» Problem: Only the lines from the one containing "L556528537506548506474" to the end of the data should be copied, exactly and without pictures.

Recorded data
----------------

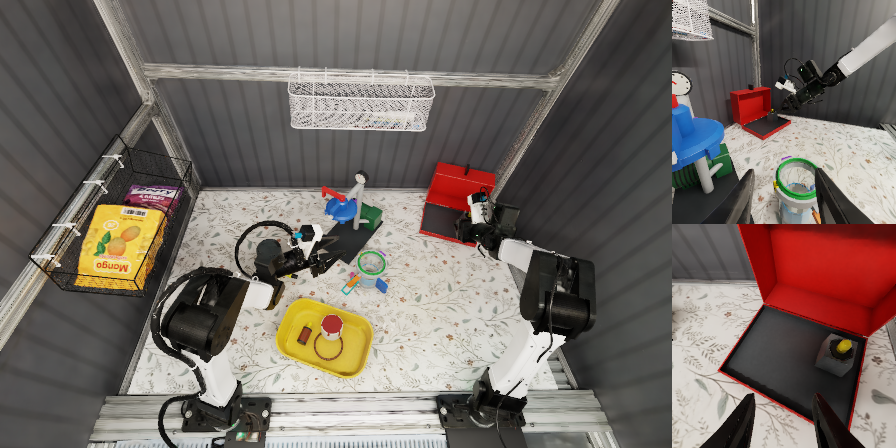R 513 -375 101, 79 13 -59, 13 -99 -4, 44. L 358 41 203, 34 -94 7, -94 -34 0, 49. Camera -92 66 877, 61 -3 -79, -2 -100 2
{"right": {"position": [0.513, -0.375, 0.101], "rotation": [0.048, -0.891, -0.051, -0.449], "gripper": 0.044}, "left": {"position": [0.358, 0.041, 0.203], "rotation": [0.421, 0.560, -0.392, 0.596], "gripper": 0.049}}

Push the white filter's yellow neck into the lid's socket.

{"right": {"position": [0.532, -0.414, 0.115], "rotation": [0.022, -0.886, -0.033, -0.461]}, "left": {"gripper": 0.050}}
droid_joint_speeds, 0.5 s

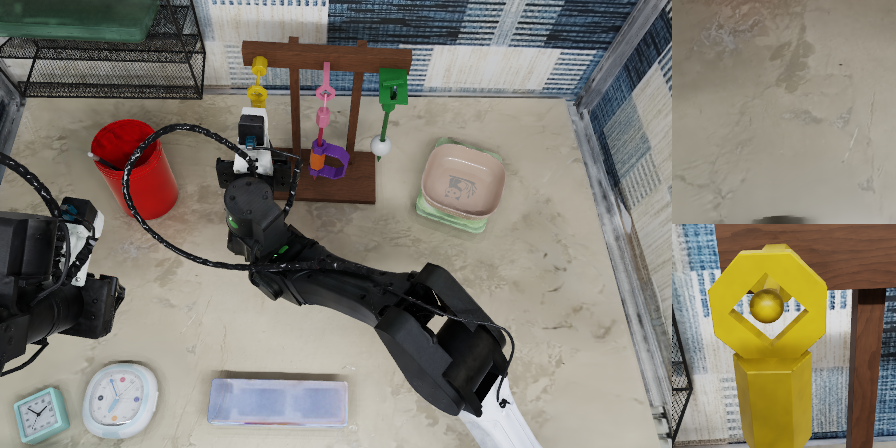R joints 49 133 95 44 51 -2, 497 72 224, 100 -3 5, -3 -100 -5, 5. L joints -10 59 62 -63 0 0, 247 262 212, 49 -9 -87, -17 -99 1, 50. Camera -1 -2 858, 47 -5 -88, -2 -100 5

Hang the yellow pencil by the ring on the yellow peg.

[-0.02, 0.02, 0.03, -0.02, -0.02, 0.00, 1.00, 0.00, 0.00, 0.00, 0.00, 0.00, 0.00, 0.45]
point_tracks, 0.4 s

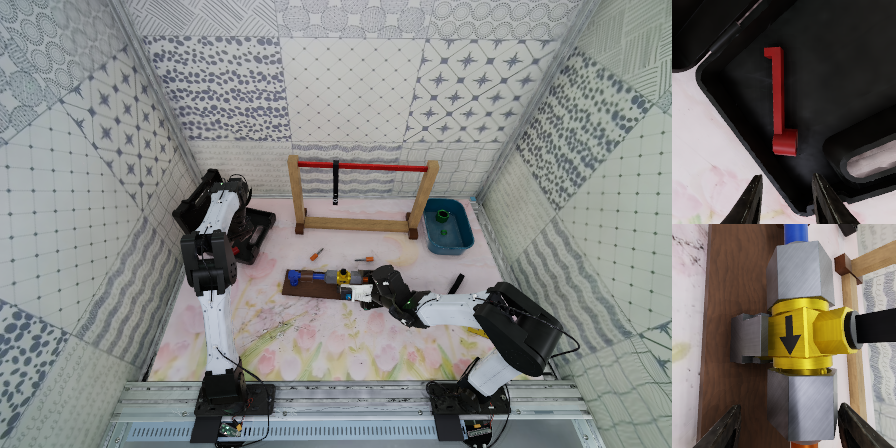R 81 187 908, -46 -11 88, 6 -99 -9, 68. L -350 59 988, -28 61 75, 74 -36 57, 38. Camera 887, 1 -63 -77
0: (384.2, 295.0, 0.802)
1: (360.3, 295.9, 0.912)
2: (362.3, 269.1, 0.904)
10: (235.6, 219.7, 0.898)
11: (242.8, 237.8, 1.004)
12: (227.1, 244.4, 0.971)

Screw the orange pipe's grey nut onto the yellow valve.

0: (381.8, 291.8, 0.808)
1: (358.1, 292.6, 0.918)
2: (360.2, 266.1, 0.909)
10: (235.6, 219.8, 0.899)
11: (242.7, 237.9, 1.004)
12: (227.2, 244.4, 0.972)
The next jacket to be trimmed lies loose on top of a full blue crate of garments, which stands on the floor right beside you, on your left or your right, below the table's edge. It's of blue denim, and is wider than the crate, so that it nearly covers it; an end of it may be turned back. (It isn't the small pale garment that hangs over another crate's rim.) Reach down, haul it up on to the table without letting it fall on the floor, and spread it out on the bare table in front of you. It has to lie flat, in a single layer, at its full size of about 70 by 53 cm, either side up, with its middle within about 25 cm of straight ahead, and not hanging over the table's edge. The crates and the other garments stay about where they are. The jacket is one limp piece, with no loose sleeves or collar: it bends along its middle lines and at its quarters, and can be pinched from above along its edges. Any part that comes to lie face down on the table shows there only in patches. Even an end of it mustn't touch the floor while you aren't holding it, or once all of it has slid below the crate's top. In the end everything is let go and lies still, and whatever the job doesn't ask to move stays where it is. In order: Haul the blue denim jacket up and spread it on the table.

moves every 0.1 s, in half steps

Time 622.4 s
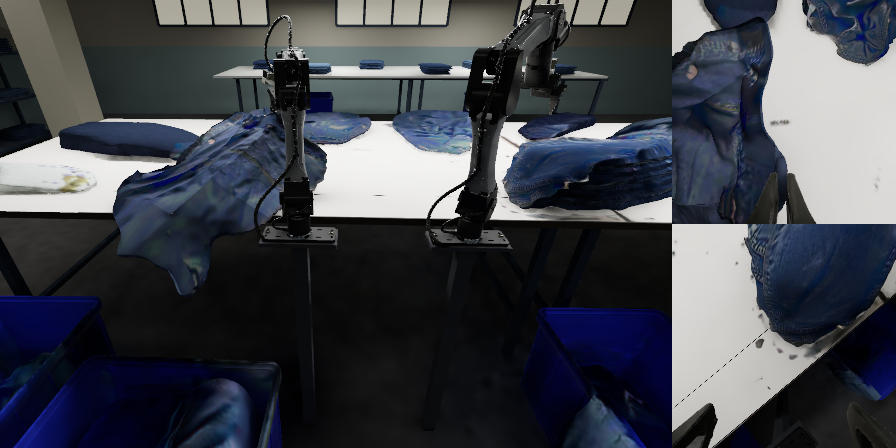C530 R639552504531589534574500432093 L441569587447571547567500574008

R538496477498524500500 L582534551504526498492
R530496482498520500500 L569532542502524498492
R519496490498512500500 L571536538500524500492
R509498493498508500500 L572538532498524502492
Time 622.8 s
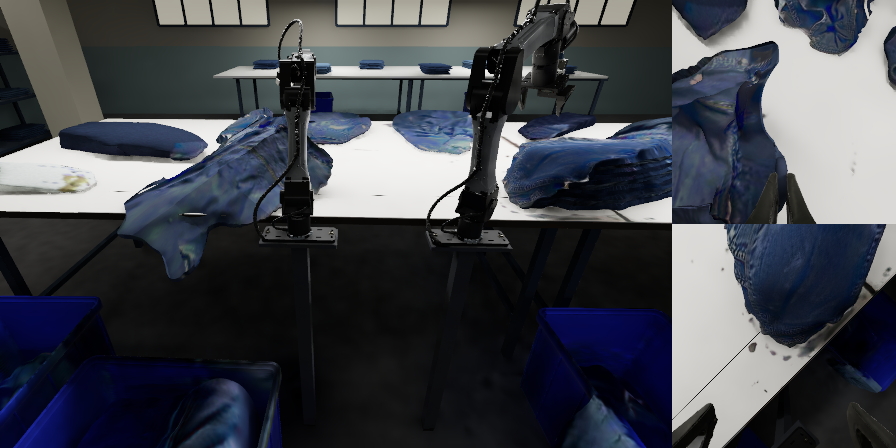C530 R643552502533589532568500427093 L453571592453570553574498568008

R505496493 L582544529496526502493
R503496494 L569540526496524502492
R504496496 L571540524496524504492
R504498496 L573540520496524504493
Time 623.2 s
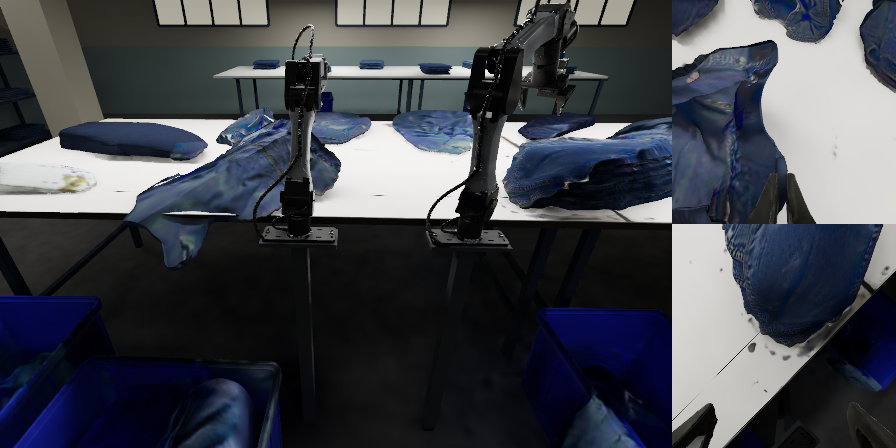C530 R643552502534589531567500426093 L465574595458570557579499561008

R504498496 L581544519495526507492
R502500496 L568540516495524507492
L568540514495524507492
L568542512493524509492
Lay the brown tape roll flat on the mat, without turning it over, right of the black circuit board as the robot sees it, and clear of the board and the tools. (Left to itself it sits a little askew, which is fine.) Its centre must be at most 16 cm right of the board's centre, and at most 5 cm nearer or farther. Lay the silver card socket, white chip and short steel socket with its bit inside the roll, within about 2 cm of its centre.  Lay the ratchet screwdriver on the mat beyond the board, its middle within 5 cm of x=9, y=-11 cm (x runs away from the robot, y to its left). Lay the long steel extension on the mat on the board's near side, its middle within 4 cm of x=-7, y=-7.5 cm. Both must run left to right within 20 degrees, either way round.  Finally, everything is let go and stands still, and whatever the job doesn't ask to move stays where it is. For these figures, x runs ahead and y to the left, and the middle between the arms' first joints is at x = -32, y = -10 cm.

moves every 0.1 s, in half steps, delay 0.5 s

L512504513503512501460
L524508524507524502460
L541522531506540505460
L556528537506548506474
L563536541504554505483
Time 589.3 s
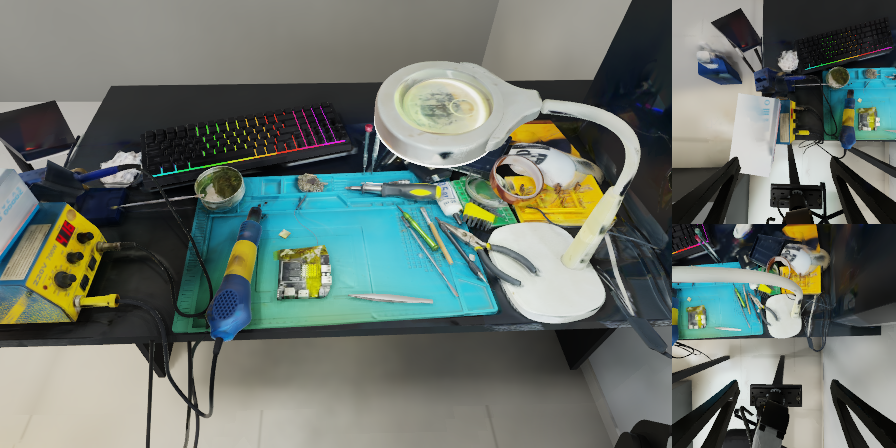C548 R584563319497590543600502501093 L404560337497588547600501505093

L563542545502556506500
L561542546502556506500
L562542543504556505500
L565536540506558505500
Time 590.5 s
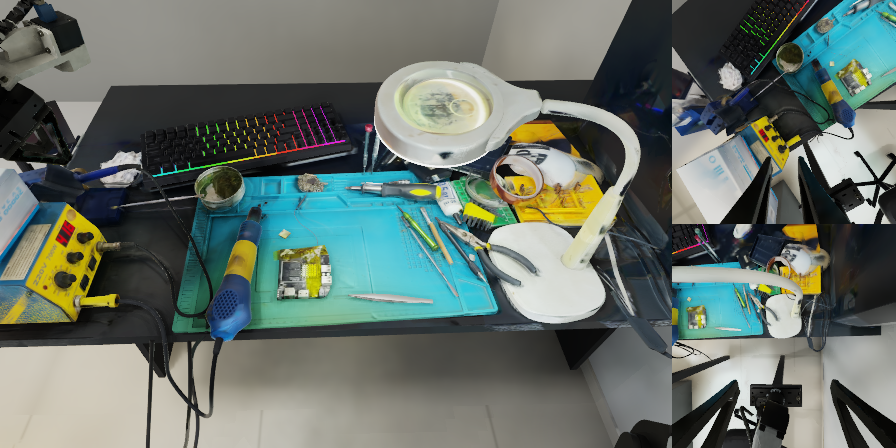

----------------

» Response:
L556528537506548506474
L563536541504554505483
Time 589.3 s
C548 R584563319497590543600502501093 L404560337497588547600501505093

L563542545502556506500
L561542546502556506500
L562542543504556505500
L565536540506558505500
Time 590.5 s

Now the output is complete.